NYT column re disappointments in efforts to halt skyrocketing executive compensation

News Brief

By Cydney Posner

Following is a link to a column in today's New York Times that reads as if the author had bugged our conference rooms for yesterday's Public Companies' meeting. His column discusses the failure of efforts to rein In executive pay and the ironic possibility that those efforts actually drove compensation to skyrocket. 

The author notes that the adoption of Dodd-Frank was supposed to spell victory for those seeking to call a halt to excessive compensation at the executive level, but mandates such as say on pay may actually have backfired: "The latest ‘say on pay' endeavor has turned into a costly exercise that validates almost every companies' pay practices. FactSet Sharkrepellent found that through June 30 of this proxy season, shareholders rejected pay plans in only 39 out of 2,502 companies, including well-known companies like Talbots, Hewlett-Packard and Stanley Black & Decker. Still, this is a 98.5 percent approval rate. I'm sorry, but I'm a bit cynical that 98.5 percent of any group is doing the right thing."

Although Justice Brandeis famously wrote that "sunlight is the best disinfectant," with regard to compensation, the author contends, it has had a "perverse effect." In 2006, the SEC mandated a significant expansion of disclosure of compensation, resulting in pages and pages of proxy disclosure detailing executive pay practices.
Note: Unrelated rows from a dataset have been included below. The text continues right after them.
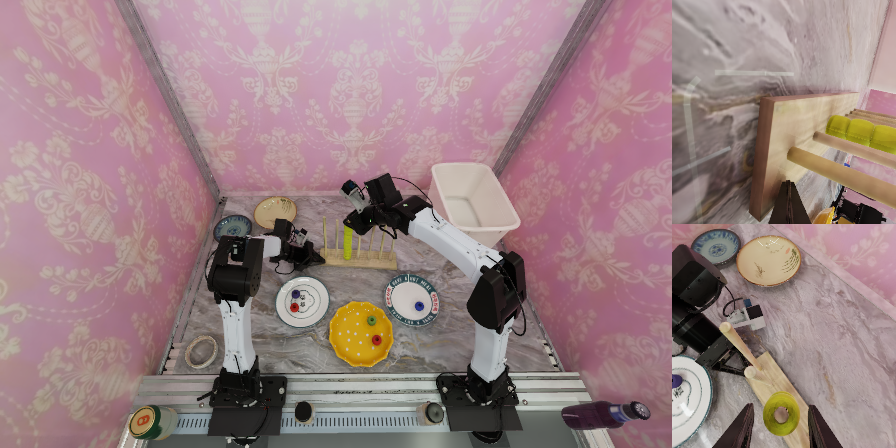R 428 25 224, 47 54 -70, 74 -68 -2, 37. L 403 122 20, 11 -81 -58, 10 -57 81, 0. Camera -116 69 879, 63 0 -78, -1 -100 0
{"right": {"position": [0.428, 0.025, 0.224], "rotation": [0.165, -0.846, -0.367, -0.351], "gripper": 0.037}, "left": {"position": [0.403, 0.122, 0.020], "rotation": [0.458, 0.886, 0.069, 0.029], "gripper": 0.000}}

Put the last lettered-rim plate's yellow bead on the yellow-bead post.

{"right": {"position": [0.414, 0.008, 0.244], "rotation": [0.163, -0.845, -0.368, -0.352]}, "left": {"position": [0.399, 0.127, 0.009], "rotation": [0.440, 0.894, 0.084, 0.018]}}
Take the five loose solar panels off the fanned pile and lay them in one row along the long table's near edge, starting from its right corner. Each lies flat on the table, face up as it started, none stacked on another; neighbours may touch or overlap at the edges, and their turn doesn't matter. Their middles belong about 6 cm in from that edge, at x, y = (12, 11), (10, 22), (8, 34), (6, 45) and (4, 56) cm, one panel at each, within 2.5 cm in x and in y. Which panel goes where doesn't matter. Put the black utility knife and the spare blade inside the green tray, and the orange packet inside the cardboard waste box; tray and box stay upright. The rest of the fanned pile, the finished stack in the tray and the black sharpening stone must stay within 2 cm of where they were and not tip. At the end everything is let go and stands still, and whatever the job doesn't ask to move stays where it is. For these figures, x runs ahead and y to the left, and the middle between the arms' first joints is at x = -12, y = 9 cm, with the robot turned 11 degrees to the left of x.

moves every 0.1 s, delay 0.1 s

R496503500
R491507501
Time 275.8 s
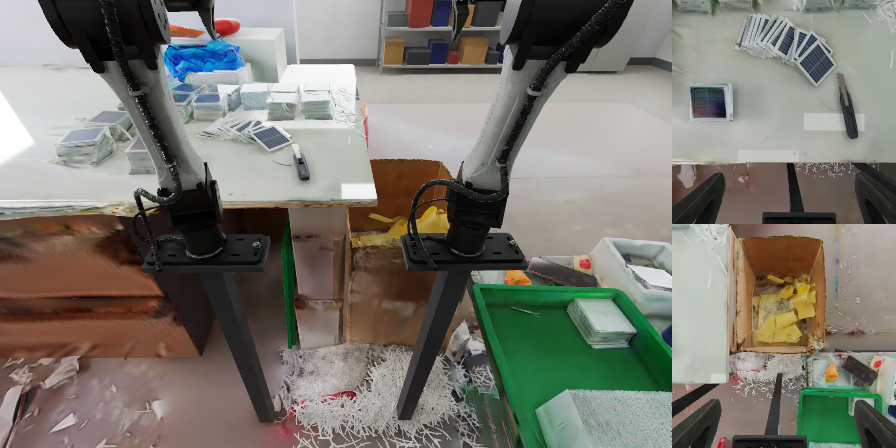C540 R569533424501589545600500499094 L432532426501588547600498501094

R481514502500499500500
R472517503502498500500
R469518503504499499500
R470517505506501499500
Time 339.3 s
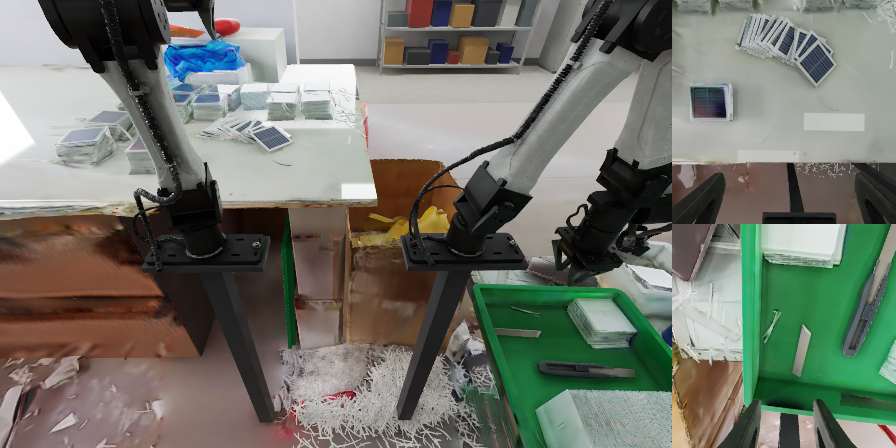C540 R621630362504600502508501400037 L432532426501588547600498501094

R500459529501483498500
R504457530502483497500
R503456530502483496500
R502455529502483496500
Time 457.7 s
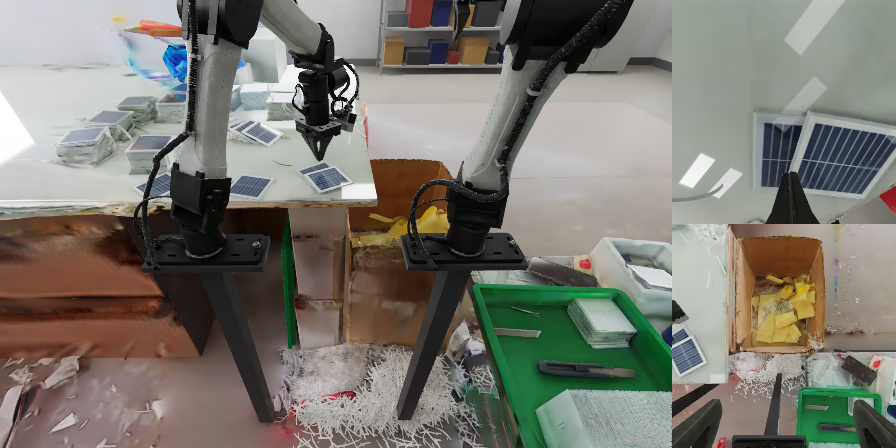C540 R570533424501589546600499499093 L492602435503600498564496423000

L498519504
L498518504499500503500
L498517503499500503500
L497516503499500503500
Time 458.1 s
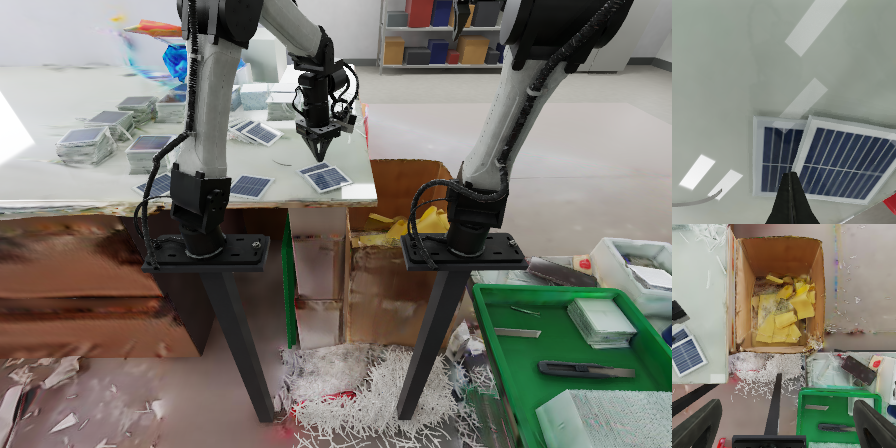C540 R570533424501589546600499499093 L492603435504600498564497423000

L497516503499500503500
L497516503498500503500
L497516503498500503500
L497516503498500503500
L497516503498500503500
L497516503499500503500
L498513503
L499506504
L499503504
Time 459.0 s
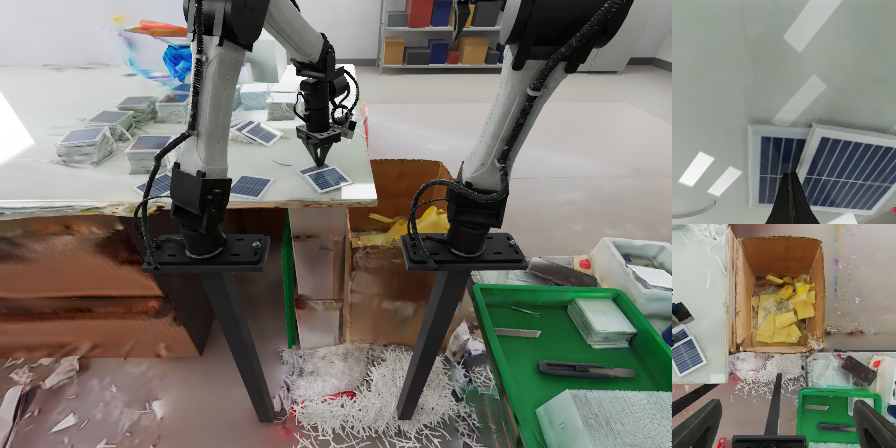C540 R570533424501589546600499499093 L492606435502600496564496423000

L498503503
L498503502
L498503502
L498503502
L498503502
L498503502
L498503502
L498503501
While these regulations were certainly well-intentioned, "evidence of success is scant. According to the research firm Equilar, the median compensation for chief executives at 200 large companies was $10.8 million in 2010. This was a 26 percent increase from the previous year, which was preceded by a rare decline in 2008…. [T]he Standard & Poor's ExecuComp database shows that executive pay rose about 300 percent from 1992 to 2007. This compares with growth in the same period of about 14 percent in the inflation-adjusted real wages of college graduates, according to the Economic Policy Institute."

The author then makes the "Lake Wobegon" argument, where all children (and executives) are above average: "Disclosure gives them an arsenal to make perception reality. The compensation details of their counterparts provides them with the leverage to request a higher amount from boards. The result: each year executive pay rises ever higher and the industry average is reset."
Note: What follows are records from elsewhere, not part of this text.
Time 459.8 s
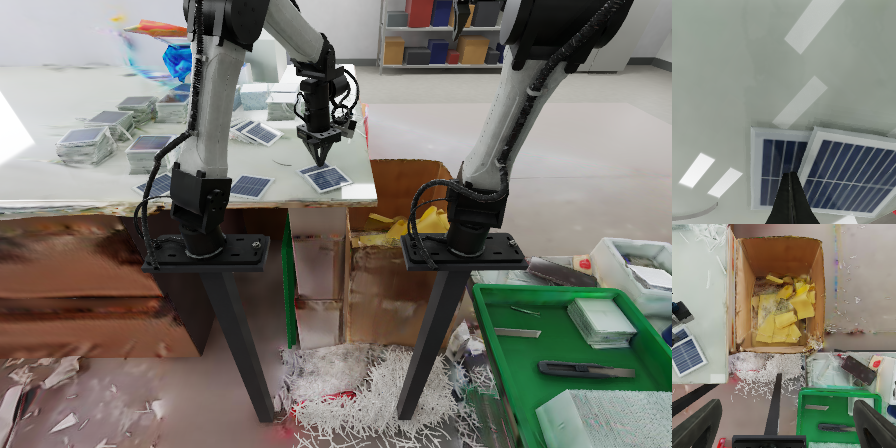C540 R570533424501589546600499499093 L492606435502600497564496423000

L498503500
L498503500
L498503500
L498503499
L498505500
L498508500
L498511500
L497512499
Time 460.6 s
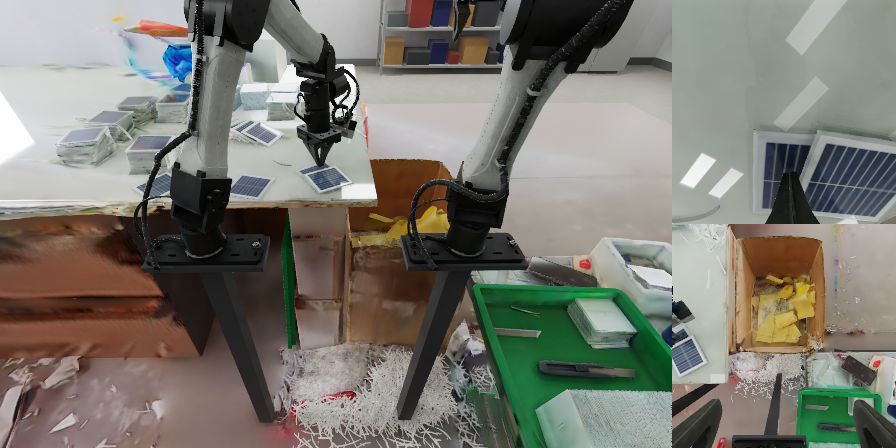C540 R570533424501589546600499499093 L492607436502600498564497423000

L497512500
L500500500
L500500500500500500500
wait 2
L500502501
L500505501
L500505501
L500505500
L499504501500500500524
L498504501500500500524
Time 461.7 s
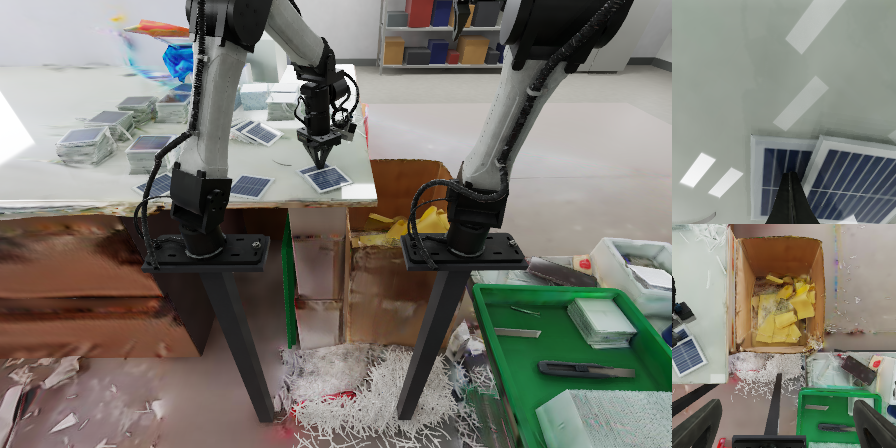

Although there has been a substantial effort to ensure that compensation is set fairly by independent directors, there are still problems at the board level: "even these independent board members are often not in an effective position to push back forcefully. The chief executive runs the company. And a few extra million dollars is often not worth debating when much more is at stake in terms of profits. It doesn't help their objectivity that independent directors may be using the same strategy to increase their salaries at their own full-time jobs.
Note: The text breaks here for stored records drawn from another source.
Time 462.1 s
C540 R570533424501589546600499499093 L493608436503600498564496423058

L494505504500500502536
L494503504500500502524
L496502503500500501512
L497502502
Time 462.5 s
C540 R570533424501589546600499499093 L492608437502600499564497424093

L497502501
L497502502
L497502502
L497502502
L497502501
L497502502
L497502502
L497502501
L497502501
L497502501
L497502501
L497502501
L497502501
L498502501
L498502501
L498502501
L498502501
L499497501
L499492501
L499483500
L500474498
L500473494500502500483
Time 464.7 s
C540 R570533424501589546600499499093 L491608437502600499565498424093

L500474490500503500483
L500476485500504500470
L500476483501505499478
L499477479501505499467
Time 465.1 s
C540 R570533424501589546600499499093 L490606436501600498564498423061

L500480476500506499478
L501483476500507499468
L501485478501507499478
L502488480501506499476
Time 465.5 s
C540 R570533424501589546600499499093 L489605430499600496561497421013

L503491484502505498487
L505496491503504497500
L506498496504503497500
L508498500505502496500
"Instead, compensation becomes a process-driven exercise in which the way it is paid — in cash, options or restricted stock — is most important. The final arbiter then becomes yet more costly pay consultants who rely on the same disclosures to determine excessive compensation.

"As owners, shareholders should be the parties with the most interest, but the evidence does not bear this out. It takes time, money and research to effectively monitor executive compensation. For a big institutional shareholder that owns only 1 or 2 percent of a company, the economics just don't make sense.

"Instead, pensions, money managers and the like subscribe to Institutional Shareholder Services and other proxy advisory services. But the firms often focus on the structure of compensation and how tied it is to performance, not the absolute amount.

"Even then, I.S.S. recommended in this proxy season that shareholders vote no on compensation at only about 12.7 percent of Russell 3000 companies, a recommendation that appears to have been mostly ignored. As of June 30, shareholders have refused to follow 90 percent of I.S.S. recommendations to vote no.

The consequence is that shareholders with a say on pay are validating spiraling executive compensation at significant cost to public companies."

That's not to say that all of these efforts are for naught. There are some companies, such as General Electric and the Walt Disney Company, that have revised their policies to ward off dissent, and new regulations have limited conflicts of interest in setting pay. There is also some "evidence that executive pay is more tightly aligned with performance than it was 20 years ago. Another good sign: almost 80 percent of shareholders who voted on executive pay at Russell 3000 companies endorsed an annual shareholder vote as opposed to one every three years, according to I.S.S.

"Executive pay should reward good performance. A man like Steven P. Jobs, who helped create hundreds of billions of dollars in wealth at Apple, should be compensated commensurately." But others are much harder to justify.

"In some cases, high compensation is appropriate; other cases, not. It also may be that the current system forces companies to tie pay more tightly to performance (a good thing) while driving up the absolute numbers.

"But if the goal of these collective efforts is a reduction in compensation, the results are quite disheartening."